3.3. Influence of Trace La on Thermal Conductibility in Al-7Si Alloy

Table 2. Density and thermophysical properties of Al-7Si-XLa alloys.

	ρ	Cp	α	κ	Δκ	Δκ/κunmd
	(g·cm−3)	(J·g−1·K−1)	(mm2·s−1)	(W·m−1·K−1)	(W·m−1·K−1)	%
Al-7Si	2.651	0.889	65.961	155.397	-	-
Al-7Si-0.02La	2.656	0.968	65.975	169.614	14.217	9.15
Al-7Si-0.04La	2.663	0.941	68.889	172.566	17.169	11.05
Al-7Si-0.06La	2.671	0.957	70.159	179.259	23.862	15.36
Al-7Si-0.08La	2.665	0.825	74.265	163.362	7.965	5.13
Al-7Si-0.1La	2.742	0.839	70.290	161.645	6.248	4.02

presents density and thermophysical property parameters of the Al-7Si-XLa alloys. Figure 10 shows the influence curve of trace La on the thermal conductivity of the Al-7Si alloy. The base Al-7Si alloy exhibits the lowest thermal conductivity (155.397 W·m⁻¹·K⁻¹). With 0.06 wt.% La addition, the alloy achieves peak thermal conductivity (179.259 W·m⁻¹·K⁻¹), representing a 15.36% gain over the Al-7Si alloy. However, further La additions progressively reduce the thermal conductivity of the Al-7Si alloy. At 0.1 wt.% La, the alloy’s thermal conductivity registers 161.645 W·m⁻¹·K⁻¹. This value exceeds that of the unmodified alloy by 4.02%.

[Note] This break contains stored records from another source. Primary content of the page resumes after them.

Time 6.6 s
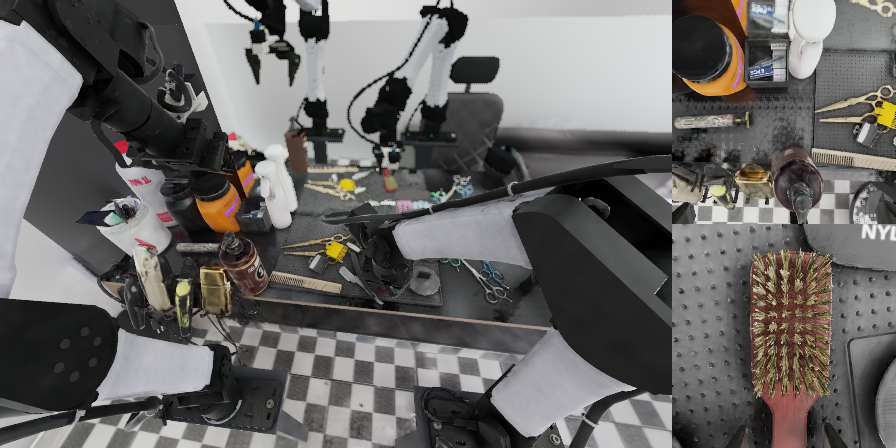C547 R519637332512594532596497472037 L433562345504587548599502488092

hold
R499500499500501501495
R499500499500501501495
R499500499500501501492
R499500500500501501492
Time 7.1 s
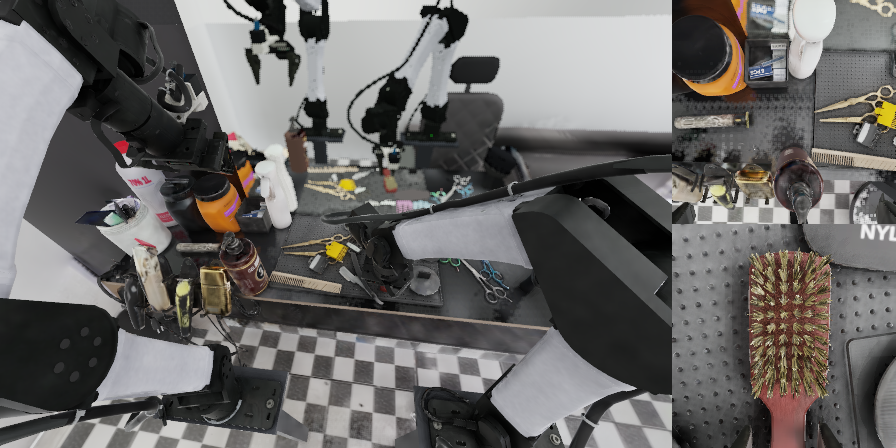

3.4. Microstructure Development in Al-7Si Alloy Doped with Trace Lanthanum Following 100 Thermal Cycles

The metallographic structure of the Al-7Si-XLa alloy subjected to 100 thermal cycles is presented in Figure 11. Before thermal cycling, eutectic silicon and primary α-Al phase are the main constituents in the Al-7Si alloy. After La modification treatment, eutectic silicon evolved from a plate-like to short rod-like morphology. Following 100 thermal cycles, both primary α-Al and eutectic silicon phases persist, whereas the microstructure undergoes substantial morphological alteration. For the original undeteriorated Al-7Si alloy, the eutectic silicon morphology remained largely unaltered by thermal cycling and still remained plate-like. However, the size increased significantly compared with that before the thermal cycle, and coarsening occurred. Within the Al-7Si alloy with La addition, the morphological variation in eutectic Si is more obvious. Short rod-shaped eutectic Si diminishes, while plate-shaped silicon expands. This indicates that multiple melting–solidification heat cycles cause La burnout, increase plate-like eutectic Si, and weaken the alloy deterioration effect. This phenomenon is attributed to the segregation of La atoms. During thermal cycling, lanthanum atoms migrate along interfaces under thermal activation [34]. At elevated temperatures, La diffuses from grain boundaries into the matrix, reducing its concentration at the interfaces. During cooling, La re-segregates to the grain boundaries. This cyclic migration periodically destabilizes the silicon phase interfaces, promoting repeated dissolution and reprecipitation of silicon particles, and ultimately accelerating their coarsening [34]. Moreover, due to the highly reactive nature of La, oxidation occurs even during thermal cycling in a vacuum tube furnace [35]. This is also a primary reason for grain coarsening.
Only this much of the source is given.